Fifty-one percent of pre-retirement American adults in the 50-to-64 age group are very concerned about the Social Security system, Gallup reported Friday.
In contrast, only one-third of young adults expressed a great deal of concern about the system.
Gallup conducted telephone interviews during the first week in March with a random sample of 1,041 adults living in all 50 states and the District of Columbia.
The data showed that 44% of Americans worry a “great deal” about Social Security, 28% a “fair amount,” 17% “only a little” and 10% “not at all.”

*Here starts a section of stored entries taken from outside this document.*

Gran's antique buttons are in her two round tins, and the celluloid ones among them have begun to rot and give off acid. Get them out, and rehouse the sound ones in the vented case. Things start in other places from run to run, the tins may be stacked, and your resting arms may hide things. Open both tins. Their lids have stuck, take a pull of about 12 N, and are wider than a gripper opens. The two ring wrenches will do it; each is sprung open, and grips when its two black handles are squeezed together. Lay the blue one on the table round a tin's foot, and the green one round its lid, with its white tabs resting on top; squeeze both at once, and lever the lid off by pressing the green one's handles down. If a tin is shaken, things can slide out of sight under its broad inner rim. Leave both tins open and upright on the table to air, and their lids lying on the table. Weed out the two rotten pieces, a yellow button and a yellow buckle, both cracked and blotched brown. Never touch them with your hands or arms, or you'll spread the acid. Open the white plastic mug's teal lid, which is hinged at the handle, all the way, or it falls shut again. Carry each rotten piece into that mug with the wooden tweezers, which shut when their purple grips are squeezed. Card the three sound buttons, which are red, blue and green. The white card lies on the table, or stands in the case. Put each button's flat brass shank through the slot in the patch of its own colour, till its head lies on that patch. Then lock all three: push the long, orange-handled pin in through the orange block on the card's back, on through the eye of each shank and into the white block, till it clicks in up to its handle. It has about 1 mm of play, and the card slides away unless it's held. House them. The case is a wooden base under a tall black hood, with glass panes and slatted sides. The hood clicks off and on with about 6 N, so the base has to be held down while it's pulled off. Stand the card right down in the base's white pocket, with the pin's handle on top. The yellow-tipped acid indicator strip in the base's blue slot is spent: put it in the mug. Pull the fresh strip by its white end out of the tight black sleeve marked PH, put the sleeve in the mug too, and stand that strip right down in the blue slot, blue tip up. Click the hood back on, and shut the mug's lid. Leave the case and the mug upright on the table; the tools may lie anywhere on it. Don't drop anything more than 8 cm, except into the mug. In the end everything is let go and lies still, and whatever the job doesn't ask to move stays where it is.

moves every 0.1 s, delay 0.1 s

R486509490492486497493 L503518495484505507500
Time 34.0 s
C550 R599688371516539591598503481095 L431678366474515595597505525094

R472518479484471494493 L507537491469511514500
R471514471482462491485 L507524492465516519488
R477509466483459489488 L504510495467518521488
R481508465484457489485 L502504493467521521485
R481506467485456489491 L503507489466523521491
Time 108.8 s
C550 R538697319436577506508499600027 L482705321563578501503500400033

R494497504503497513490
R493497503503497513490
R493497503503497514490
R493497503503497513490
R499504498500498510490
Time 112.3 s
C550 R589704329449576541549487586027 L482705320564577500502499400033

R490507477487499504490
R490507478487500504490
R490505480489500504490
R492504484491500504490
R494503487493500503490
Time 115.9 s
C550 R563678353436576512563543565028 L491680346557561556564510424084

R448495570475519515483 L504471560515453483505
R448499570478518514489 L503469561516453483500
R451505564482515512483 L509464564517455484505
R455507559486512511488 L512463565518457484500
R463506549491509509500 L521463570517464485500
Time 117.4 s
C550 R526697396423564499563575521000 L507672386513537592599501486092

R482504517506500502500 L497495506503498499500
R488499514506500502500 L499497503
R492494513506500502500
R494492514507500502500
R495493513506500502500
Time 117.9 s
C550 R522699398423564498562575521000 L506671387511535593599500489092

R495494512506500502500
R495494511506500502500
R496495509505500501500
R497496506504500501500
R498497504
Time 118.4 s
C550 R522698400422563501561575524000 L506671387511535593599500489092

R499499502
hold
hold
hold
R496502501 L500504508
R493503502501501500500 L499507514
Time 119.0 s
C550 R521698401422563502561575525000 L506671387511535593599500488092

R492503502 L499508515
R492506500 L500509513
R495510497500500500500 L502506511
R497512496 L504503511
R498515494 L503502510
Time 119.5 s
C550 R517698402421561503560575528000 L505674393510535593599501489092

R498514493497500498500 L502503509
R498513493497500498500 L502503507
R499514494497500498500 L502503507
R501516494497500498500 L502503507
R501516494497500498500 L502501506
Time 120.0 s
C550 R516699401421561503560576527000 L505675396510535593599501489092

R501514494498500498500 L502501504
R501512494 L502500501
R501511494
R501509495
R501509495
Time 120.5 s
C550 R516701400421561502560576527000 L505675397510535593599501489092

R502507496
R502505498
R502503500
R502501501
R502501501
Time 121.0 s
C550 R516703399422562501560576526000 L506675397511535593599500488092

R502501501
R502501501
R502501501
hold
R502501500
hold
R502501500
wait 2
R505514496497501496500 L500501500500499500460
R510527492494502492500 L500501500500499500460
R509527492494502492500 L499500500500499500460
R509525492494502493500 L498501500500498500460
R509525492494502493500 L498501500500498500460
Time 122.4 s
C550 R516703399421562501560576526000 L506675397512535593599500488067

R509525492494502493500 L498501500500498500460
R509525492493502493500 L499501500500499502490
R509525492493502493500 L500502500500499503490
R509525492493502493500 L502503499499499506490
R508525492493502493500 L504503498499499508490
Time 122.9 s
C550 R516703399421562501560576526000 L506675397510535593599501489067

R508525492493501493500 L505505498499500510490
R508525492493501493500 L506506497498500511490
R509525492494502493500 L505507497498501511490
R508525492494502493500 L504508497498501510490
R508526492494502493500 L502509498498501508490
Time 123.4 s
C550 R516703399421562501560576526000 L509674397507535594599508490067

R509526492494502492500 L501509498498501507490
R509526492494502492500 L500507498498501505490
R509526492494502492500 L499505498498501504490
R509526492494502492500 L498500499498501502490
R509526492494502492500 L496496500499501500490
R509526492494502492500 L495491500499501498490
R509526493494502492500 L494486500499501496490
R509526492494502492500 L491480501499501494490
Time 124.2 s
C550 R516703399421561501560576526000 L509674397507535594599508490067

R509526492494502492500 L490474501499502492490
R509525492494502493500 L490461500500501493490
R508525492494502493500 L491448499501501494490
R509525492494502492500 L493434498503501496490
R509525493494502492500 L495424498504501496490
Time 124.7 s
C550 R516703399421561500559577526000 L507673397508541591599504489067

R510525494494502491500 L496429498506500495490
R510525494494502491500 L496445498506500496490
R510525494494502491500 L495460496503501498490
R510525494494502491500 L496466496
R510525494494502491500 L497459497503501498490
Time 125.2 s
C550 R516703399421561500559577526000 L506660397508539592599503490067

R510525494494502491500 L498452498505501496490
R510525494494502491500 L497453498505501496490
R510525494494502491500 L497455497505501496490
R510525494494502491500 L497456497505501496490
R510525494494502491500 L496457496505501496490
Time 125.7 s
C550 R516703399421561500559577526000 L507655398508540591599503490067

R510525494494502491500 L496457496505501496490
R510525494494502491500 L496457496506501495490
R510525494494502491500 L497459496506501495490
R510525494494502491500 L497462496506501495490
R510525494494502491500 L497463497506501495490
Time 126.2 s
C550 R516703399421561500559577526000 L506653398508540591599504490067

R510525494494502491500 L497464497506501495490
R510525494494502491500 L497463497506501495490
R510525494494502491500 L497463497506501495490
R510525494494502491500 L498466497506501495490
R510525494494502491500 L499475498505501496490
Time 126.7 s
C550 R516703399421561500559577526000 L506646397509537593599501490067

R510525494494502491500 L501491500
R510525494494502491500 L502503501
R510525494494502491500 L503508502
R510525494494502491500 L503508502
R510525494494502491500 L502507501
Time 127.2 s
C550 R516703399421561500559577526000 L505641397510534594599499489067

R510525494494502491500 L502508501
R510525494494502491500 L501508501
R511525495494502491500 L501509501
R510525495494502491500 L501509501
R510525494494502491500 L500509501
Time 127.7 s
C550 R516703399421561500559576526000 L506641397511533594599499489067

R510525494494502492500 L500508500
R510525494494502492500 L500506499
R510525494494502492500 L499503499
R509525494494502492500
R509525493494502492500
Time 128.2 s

Gallup said these findings came just as Social Security recipients will receive the biggest cost-of-living adjustment in six years, adding, however, that for many these increases will be offset by higher Medicare premiums.
Social Security ranked in the middle of a list of 15 issues or social problems respondents to rate in the March poll. Americans remained most worried about the availability and affordability of health care, it said.
Last month, the U.S. Senate passed the Social Security Beneficiaries Act to make annual grants to each state’s protection and advocacy system.
Varying Levels of Worry
Gallup noted that the percentage of older pre-retirees in the survey who worried a great deal about the Social Security system was smaller than the 59% record highs recorded in three-year rolling averages for 2009 to 2011 and 2011 to 2013.
Younger adults in the survey also recorded slightly lower averages than in recent years, and 11 percentage points lower from 2007.